Dhaval Kapadia- Director, Portfolio Specialist at Morningstar Investment Adviser India

In another pre-emptive move, RBI hiked the repo rate by 25 bps while retaining its neutral monetary policy stance. This was broadly in line with market expectations. The repo rate now stands at 6.50%, the reverse repo rate at 6.25%; and the Marginal Standing Facility (MSF) rate and Bank rate at 6.75%. The MPC reiterated its commitment to keep headline inflation close to 4 per cent on a durable basis.

RBI marginally revised its projection for CPI inflation to 4.8% for second half of 2018-19 and headline inflation for Q1 2019-20 is projected at 5%, with risks evenly balanced. In its previous policy meetings, RBI indicated risks pertaining to CPI projection are tilted to the upside. This has changed with onset of normal monsoon and clarity on impact of increase in MSPs for kharif crops. Factors that make the inflation outlook uncertain on the upside include elevated and volatile crude oil prices, and incremental increase in MSPs over the average increase in the past which was not factored in the June projection. Besides, any further fiscal slippage (both at central and state levels) from the budgeted estimates for 2018-19 may have a significant bearing on inflation outlook. Couple of factors that are expected to have favorable impact on inflation includes, normal monsoon which would help to keep food inflation under check and reduction of GST rates on several goods and services which will have direct moderating impact on headline inflation provided there is a pass-through to retail consumers.
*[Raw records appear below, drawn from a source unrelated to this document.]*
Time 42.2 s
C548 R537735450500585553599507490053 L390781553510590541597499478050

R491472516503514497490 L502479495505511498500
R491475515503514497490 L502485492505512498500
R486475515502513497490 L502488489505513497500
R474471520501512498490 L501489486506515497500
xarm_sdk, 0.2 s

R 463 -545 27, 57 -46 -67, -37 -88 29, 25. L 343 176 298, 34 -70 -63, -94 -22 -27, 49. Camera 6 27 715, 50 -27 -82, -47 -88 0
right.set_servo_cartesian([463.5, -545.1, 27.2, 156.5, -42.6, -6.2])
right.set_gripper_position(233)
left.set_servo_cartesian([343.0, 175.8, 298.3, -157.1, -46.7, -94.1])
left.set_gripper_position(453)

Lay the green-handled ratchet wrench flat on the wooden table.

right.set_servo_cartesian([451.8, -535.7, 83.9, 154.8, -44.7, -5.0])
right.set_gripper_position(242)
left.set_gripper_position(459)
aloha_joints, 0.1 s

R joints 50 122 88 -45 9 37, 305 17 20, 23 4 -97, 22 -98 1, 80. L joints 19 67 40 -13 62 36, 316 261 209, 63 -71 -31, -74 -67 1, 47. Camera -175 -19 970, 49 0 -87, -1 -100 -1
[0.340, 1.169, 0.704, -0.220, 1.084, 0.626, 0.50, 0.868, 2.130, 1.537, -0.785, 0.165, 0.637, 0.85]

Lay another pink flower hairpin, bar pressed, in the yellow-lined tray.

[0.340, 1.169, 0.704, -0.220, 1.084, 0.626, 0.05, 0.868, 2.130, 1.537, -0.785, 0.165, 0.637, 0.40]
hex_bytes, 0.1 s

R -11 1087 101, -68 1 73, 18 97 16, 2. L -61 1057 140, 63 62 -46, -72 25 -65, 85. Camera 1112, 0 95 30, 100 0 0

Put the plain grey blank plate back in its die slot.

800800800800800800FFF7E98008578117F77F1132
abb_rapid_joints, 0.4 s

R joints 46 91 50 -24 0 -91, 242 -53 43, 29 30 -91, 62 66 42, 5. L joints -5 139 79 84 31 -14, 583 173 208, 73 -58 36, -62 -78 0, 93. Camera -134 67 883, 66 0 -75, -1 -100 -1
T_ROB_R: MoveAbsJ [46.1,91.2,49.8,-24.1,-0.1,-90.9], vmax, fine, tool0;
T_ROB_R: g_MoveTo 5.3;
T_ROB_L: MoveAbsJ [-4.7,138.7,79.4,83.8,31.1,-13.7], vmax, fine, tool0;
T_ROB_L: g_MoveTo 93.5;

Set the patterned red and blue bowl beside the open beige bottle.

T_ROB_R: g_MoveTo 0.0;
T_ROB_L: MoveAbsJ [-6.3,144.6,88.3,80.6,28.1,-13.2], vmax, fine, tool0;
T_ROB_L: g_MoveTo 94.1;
RBI retained its GDP growth outlook at 7.4% for 2018-19 within a range of 7.5-7.6% in H1 and 7.3-7.4% H2, with risks evenly balanced and GDP growth for Q1:2019-20 is projected at 7.5%. Signs of improvement in credit off-take are signifying revival in manufacturing sector and new investment activity. Capacity utilization in the manufacturing sector continues to witness improvement with new orders received by companies last quarter saw a substantial growth over a year ago period, reflecting pick up in domestic demand. Recent pick up in domestic air passenger traffic, services PMI, auto sales is expected to boost consumption expenditure. However, major risk to growth outlook is rising global trade tensions which is gradually turning to currency war.

Impact on Economy

Over the last 6 to 12 months, borrowing costs for corporates, banks and other institutional borrowers have been rising with yields across the curve on instruments ranging from CPs, CDs, corporate bonds, T-bills and government bonds rising by 125 to 150bps probably on account of reduced appetite for corporate lending by banks. RBI’s action to hike the repo rate by another 25 bps today might result in a marginal increase in lending rates for corporate and retail borrowers with a lag. CPI based headline inflation has been above 4% over the last few months and given RBI’s primary objective of maintaining an inflation rate of close to 4%, this rate hike is targeted to bring inflation to targeted levels. Based on the pace of transmission of higher rates to borrowing costs, the growth recovery could be negatively impacted. Over the longer term, a fine balance between inflation & growth is desirable and would benefit the economy.